KiCAD-GPT is here

I’ve been experimenting with a Beta version of KiCAD that adds an AI based interface to the a popular electronics design application.

It has been trained on example circuits found in datasheets, old magazines and discussion forums. Rather than needing to manually design circuits, its easy to use text based interface allows you to simply request the circuit you desire. So I put it to work creating the classic “hello world” of the electronics world, the blinking LED.

The results were quite remarkable, a fully operational circuit was created in response to a simple prompt. I have quite an old PC with an i3 processor and it took about 4 hours to compute the new circuit. But with a newer processor you should see better performance. And it did take a few attempts to get the AI to understand exactly what I was asking for.

A screen shot of the Ki-GPT interface, the engineer has requested an Arduino compatible microcontroller and the AI has provided a 555 timer.

Unfortunately auto-routing is not currently working and it does have a tendency to prefer older components. So I’m not sure it is going to replace the electronics design engineer just yet.

But it is just a first version and I’m sure it will improve with future releases.

8 thoughts on “KiCAD-GPT is here

  1. Edward Coventry says:

    was this April fools?

    • Hi Edward, yes I’m afraid that the articles marked APR1 are there for your amusement rather than providing facts.

      • Greg says:

        Bad idea with this type of fools…sad.

        • Hey Greg, I appreciate your feedback, I add an APR1 article most years so you should be able to avoid the future ones.

          I think AI is going to be one of the biggest hype bubbles and it could burst soon, hence this article is making a mockery of all those companies who have just added AI without thinking “why”. And also a slight dig at those who always suggest a 555 is the answer to all problems.

          KiCAD is open source so you can always add in your own AI add-in if you really think that might be something that would be useful.

  2. André Fiedler says:

    Hey that looks really promising! Did you see flux.ai ? Maybe some of their stuff can be implemented into KiCAD, too.

    greetings,
    André

    • Sorry Andre this was a spoof article from April 1st, playing on the “should have used a 555” comments we get on forums. Flux.AI has a lot of potential. It has the disadvantage of being online which could lead to users being locked out of their designs by aggressive business tactics or risking IP leaking into the hands of competitors.

  3. MostlyOk says:

    I’m a developer that works on AI integrations like this. Whenever this was originally written, LLMs (AI) was interesting, but still bad at everything. Current gen AI is VERY capable of assisting even beginners with PCB design. In fact, I’m currently learning PCB design as a hobby, and almost everything I know I’ve learned from ChatGPT, or something it sent me to. It’s also remarkably good and reading images of PCBs, better than I am anyhow.

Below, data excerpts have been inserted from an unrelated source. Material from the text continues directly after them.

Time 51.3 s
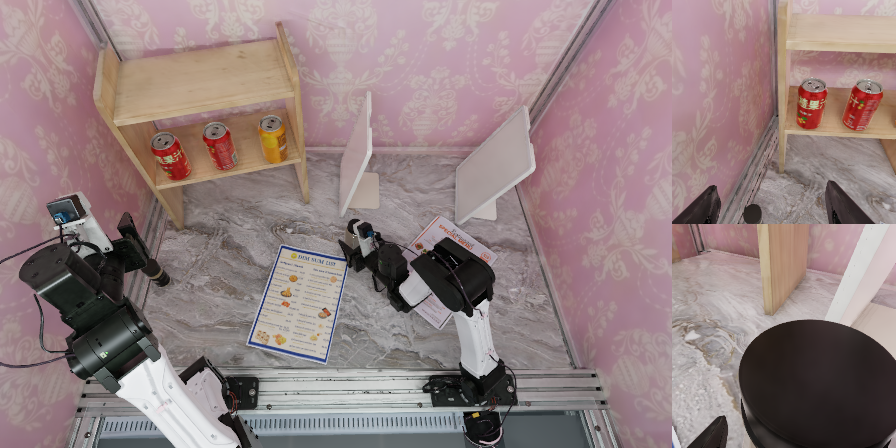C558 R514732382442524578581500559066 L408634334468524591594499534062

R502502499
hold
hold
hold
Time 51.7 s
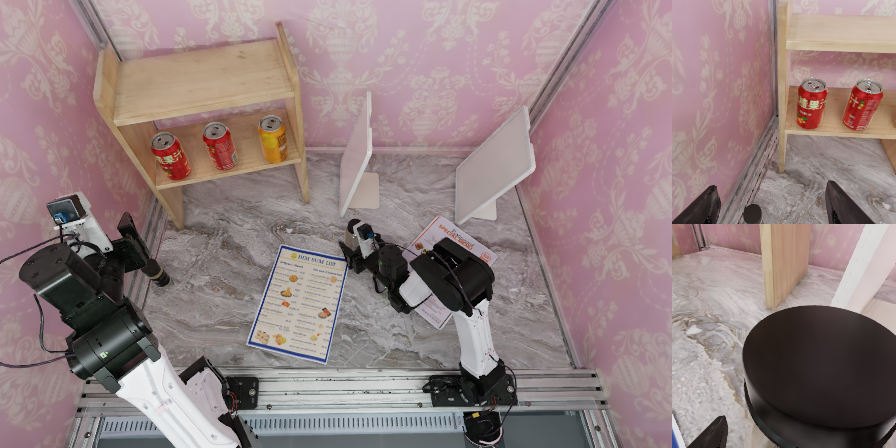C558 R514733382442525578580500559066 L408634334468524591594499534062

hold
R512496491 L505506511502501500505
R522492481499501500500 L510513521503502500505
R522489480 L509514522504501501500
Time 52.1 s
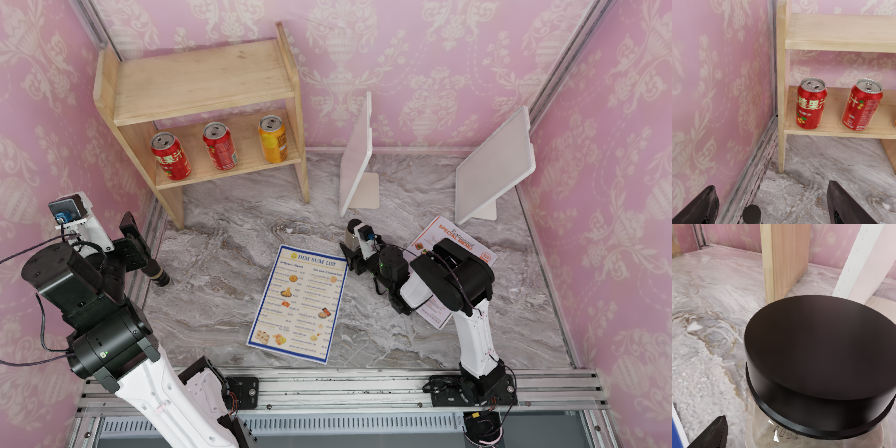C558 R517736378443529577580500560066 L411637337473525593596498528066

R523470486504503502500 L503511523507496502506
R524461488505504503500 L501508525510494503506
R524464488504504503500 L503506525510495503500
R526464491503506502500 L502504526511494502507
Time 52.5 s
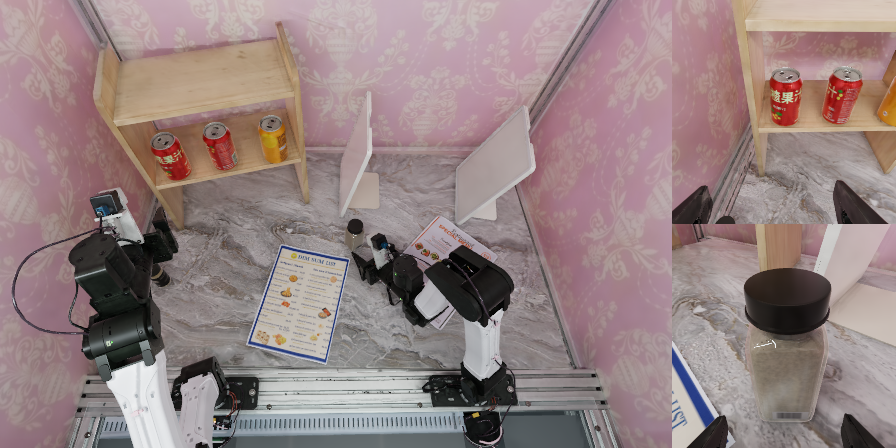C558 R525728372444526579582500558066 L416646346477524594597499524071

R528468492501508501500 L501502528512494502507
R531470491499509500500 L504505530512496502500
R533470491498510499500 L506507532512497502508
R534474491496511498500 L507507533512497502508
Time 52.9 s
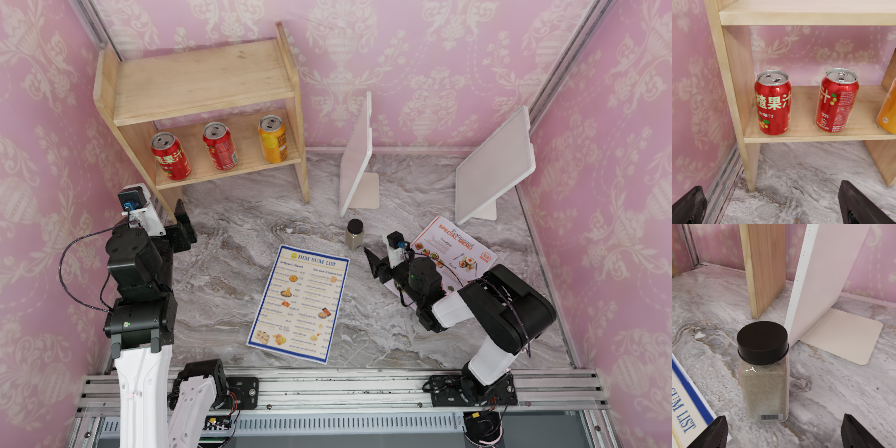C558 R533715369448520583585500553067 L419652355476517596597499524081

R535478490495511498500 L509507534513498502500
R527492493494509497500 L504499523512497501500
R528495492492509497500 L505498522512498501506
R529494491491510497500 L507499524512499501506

    … and this technology will be 10x better in two more years. Honestly, everyone should stop all other development and be all over this.

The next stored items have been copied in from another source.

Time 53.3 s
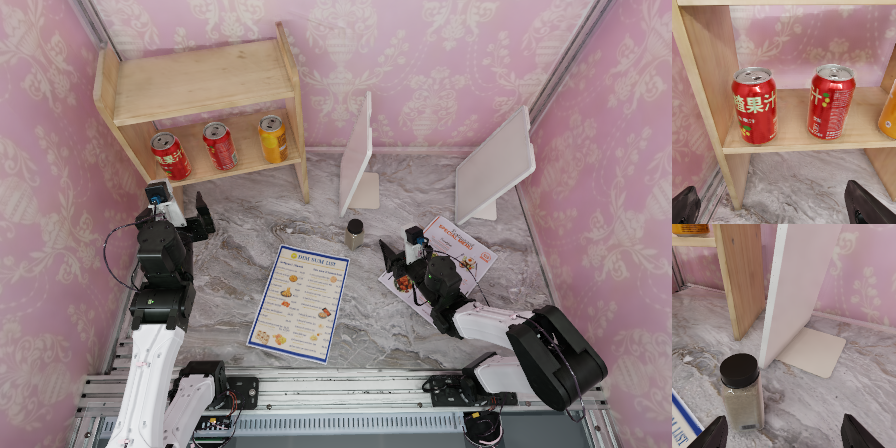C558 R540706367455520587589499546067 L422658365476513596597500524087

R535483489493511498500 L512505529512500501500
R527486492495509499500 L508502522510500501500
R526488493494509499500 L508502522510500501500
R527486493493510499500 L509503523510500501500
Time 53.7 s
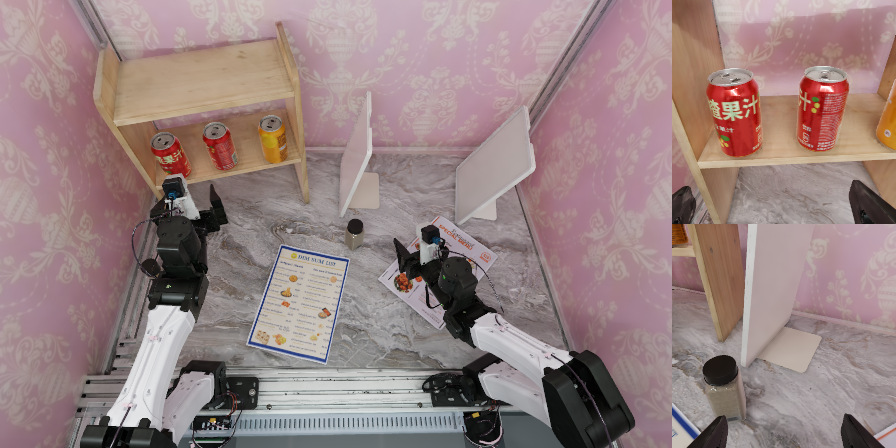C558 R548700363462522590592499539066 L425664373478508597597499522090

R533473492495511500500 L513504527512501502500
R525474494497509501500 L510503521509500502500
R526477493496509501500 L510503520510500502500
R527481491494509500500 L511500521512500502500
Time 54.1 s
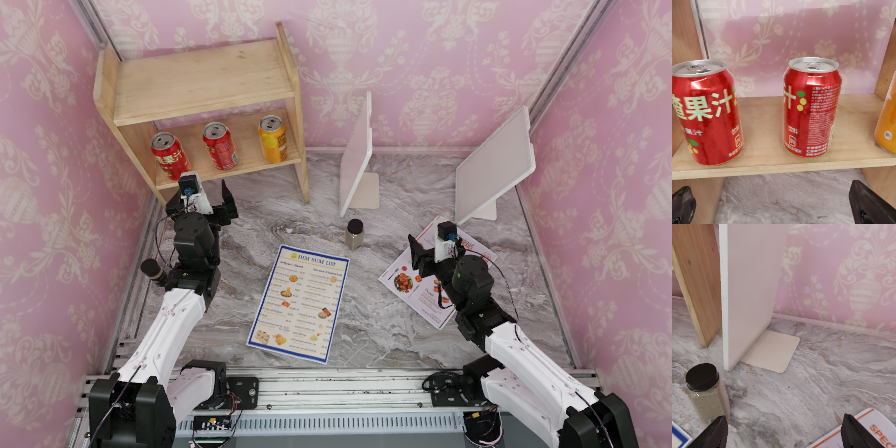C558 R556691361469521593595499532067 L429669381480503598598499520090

    AI is going to enable millions of people to do things they couldn’t do before. Including electronics design. It’s interactive knowledge to the masses.

    • The date of the post gives a strong hint to the satirical nature. Although many of the points still stand. Training data for circuits is more sparse than for code so that will constrain the components used. As an LLM does understand electronics but is repeating patterns, by itself won’t necessarily spot that in my example a key pin is not connected. This can be fixed by passing the output through the electronic equivalent of a Lint tool e.g. a design rule check. I’m sure things have improved in the last couple of years but I suspect this area will develop more slowly than areas like natural language, images and code.